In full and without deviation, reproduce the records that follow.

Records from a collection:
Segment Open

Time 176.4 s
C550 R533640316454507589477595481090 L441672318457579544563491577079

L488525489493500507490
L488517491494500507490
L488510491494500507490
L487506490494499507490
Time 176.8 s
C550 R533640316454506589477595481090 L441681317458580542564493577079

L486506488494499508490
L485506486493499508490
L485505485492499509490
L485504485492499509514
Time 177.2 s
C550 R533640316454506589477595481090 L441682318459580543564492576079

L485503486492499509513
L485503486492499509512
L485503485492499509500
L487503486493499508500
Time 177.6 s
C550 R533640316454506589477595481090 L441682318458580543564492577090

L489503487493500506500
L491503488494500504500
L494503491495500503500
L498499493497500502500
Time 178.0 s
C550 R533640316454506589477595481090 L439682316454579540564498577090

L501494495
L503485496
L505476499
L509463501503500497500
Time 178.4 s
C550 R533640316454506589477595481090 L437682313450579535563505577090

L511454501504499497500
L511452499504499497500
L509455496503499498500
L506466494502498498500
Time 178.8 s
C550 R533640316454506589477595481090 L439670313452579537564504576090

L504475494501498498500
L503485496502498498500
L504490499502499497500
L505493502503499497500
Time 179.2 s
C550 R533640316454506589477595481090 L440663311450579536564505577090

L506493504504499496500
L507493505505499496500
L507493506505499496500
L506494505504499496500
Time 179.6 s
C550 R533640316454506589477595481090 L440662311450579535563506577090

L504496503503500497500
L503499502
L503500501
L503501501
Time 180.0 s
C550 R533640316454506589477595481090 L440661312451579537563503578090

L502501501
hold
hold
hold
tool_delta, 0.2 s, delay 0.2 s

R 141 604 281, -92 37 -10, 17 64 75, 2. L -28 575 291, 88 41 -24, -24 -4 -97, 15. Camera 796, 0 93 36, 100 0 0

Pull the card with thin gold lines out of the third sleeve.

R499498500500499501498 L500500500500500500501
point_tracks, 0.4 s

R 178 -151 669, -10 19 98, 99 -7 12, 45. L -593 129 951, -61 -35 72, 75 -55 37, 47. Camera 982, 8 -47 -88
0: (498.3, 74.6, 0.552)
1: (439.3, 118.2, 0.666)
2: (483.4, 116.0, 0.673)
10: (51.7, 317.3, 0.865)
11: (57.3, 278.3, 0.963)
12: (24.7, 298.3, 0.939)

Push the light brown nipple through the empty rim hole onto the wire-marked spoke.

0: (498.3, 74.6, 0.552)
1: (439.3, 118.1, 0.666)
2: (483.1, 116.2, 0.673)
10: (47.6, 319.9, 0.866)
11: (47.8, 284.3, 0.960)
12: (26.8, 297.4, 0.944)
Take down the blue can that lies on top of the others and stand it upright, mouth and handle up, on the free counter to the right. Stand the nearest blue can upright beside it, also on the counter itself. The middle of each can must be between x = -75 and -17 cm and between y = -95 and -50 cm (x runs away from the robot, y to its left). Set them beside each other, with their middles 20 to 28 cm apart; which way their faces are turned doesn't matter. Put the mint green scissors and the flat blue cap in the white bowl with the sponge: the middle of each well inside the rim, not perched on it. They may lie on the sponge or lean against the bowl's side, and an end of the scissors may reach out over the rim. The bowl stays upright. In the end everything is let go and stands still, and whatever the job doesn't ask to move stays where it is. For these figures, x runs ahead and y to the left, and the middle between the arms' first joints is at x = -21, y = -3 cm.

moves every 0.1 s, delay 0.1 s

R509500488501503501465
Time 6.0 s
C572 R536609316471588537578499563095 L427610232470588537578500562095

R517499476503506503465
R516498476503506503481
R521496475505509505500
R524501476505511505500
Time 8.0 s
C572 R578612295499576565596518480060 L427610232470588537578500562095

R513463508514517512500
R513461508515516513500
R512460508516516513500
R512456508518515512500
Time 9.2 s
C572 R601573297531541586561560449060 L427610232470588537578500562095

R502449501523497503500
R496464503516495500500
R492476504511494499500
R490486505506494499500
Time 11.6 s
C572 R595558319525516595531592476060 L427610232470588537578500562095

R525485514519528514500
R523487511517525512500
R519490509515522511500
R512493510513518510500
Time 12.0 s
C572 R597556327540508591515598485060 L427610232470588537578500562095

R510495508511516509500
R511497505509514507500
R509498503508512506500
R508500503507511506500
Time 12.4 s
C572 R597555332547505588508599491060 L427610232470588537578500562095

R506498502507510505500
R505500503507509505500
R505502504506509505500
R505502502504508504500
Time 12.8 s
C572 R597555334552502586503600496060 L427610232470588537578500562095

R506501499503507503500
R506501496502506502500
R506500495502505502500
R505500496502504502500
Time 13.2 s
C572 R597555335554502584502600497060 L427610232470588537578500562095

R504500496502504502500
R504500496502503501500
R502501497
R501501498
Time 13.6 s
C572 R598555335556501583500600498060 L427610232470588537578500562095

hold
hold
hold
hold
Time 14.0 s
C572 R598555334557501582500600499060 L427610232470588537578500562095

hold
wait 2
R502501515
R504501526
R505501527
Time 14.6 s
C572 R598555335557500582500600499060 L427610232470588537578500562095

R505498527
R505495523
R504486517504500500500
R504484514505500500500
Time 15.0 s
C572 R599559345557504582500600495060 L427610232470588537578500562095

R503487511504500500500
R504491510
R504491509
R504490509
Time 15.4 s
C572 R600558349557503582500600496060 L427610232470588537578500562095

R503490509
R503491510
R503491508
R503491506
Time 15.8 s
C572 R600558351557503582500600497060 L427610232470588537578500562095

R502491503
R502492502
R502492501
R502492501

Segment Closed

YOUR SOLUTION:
Time 176.4 s
C550 R533640316454507589477595481090 L441672318457579544563491577079

L488525489493500507490
L488517491494500507490
L488510491494500507490
L487506490494499507490
Time 176.8 s
C550 R533640316454506589477595481090 L441681317458580542564493577079

L486506488494499508490
L485506486493499508490
L485505485492499509490
L485504485492499509514
Time 177.2 s
C550 R533640316454506589477595481090 L441682318459580543564492576079

L485503486492499509513
L485503486492499509512
L485503485492499509500
L487503486493499508500
Time 177.6 s
C550 R533640316454506589477595481090 L441682318458580543564492577090

L489503487493500506500
L491503488494500504500
L494503491495500503500
L498499493497500502500
Time 178.0 s
C550 R533640316454506589477595481090 L439682316454579540564498577090

L501494495
L503485496
L505476499
L509463501503500497500
Time 178.4 s
C550 R533640316454506589477595481090 L437682313450579535563505577090

L511454501504499497500
L511452499504499497500
L509455496503499498500
L506466494502498498500
Time 178.8 s
C550 R533640316454506589477595481090 L439670313452579537564504576090

L504475494501498498500
L503485496502498498500
L504490499502499497500
L505493502503499497500
Time 179.2 s
C550 R533640316454506589477595481090 L440663311450579536564505577090

L506493504504499496500
L507493505505499496500
L507493506505499496500
L506494505504499496500
Time 179.6 s
C550 R533640316454506589477595481090 L440662311450579535563506577090

L504496503503500497500
L503499502
L503500501
L503501501
Time 180.0 s
C550 R533640316454506589477595481090 L440661312451579537563503578090

L502501501
hold
hold
hold
tool_delta, 0.2 s, delay 0.2 s

R 141 604 281, -92 37 -10, 17 64 75, 2. L -28 575 291, 88 41 -24, -24 -4 -97, 15. Camera 796, 0 93 36, 100 0 0

Pull the card with thin gold lines out of the third sleeve.

R499498500500499501498 L500500500500500500501
point_tracks, 0.4 s

R 178 -151 669, -10 19 98, 99 -7 12, 45. L -593 129 951, -61 -35 72, 75 -55 37, 47. Camera 982, 8 -47 -88
0: (498.3, 74.6, 0.552)
1: (439.3, 118.2, 0.666)
2: (483.4, 116.0, 0.673)
10: (51.7, 317.3, 0.865)
11: (57.3, 278.3, 0.963)
12: (24.7, 298.3, 0.939)

Push the light brown nipple through the empty rim hole onto the wire-marked spoke.

0: (498.3, 74.6, 0.552)
1: (439.3, 118.1, 0.666)
2: (483.1, 116.2, 0.673)
10: (47.6, 319.9, 0.866)
11: (47.8, 284.3, 0.960)
12: (26.8, 297.4, 0.944)
Take down the blue can that lies on top of the others and stand it upright, mouth and handle up, on the free counter to the right. Stand the nearest blue can upright beside it, also on the counter itself. The middle of each can must be between x = -75 and -17 cm and between y = -95 and -50 cm (x runs away from the robot, y to its left). Set them beside each other, with their middles 20 to 28 cm apart; which way their faces are turned doesn't matter. Put the mint green scissors and the flat blue cap in the white bowl with the sponge: the middle of each well inside the rim, not perched on it. They may lie on the sponge or lean against the bowl's side, and an end of the scissors may reach out over the rim. The bowl stays upright. In the end everything is let go and stands still, and whatever the job doesn't ask to move stays where it is. For these figures, x runs ahead and y to the left, and the middle between the arms' first joints is at x = -21, y = -3 cm.

moves every 0.1 s, delay 0.1 s

R509500488501503501465
Time 6.0 s
C572 R536609316471588537578499563095 L427610232470588537578500562095

R517499476503506503465
R516498476503506503481
R521496475505509505500
R524501476505511505500
Time 8.0 s
C572 R578612295499576565596518480060 L427610232470588537578500562095

R513463508514517512500
R513461508515516513500
R512460508516516513500
R512456508518515512500
Time 9.2 s
C572 R601573297531541586561560449060 L427610232470588537578500562095

R502449501523497503500
R496464503516495500500
R492476504511494499500
R490486505506494499500
Time 11.6 s
C572 R595558319525516595531592476060 L427610232470588537578500562095

R525485514519528514500
R523487511517525512500
R519490509515522511500
R512493510513518510500
Time 12.0 s
C572 R597556327540508591515598485060 L427610232470588537578500562095

R510495508511516509500
R511497505509514507500
R509498503508512506500
R508500503507511506500
Time 12.4 s
C572 R597555332547505588508599491060 L427610232470588537578500562095

R506498502507510505500
R505500503507509505500
R505502504506509505500
R505502502504508504500
Time 12.8 s
C572 R597555334552502586503600496060 L427610232470588537578500562095

R506501499503507503500
R506501496502506502500
R506500495502505502500
R505500496502504502500
Time 13.2 s
C572 R597555335554502584502600497060 L427610232470588537578500562095

R504500496502504502500
R504500496502503501500
R502501497
R501501498
Time 13.6 s
C572 R598555335556501583500600498060 L427610232470588537578500562095

hold
hold
hold
hold
Time 14.0 s
C572 R598555334557501582500600499060 L427610232470588537578500562095

hold
wait 2
R502501515
R504501526
R505501527
Time 14.6 s
C572 R598555335557500582500600499060 L427610232470588537578500562095

R505498527
R505495523
R504486517504500500500
R504484514505500500500
Time 15.0 s
C572 R599559345557504582500600495060 L427610232470588537578500562095

R503487511504500500500
R504491510
R504491509
R504490509
Time 15.4 s
C572 R600558349557503582500600496060 L427610232470588537578500562095

R503490509
R503491510
R503491508
R503491506
Time 15.8 s
C572 R600558351557503582500600497060 L427610232470588537578500562095

R502491503
R502492502
R502492501
R502492501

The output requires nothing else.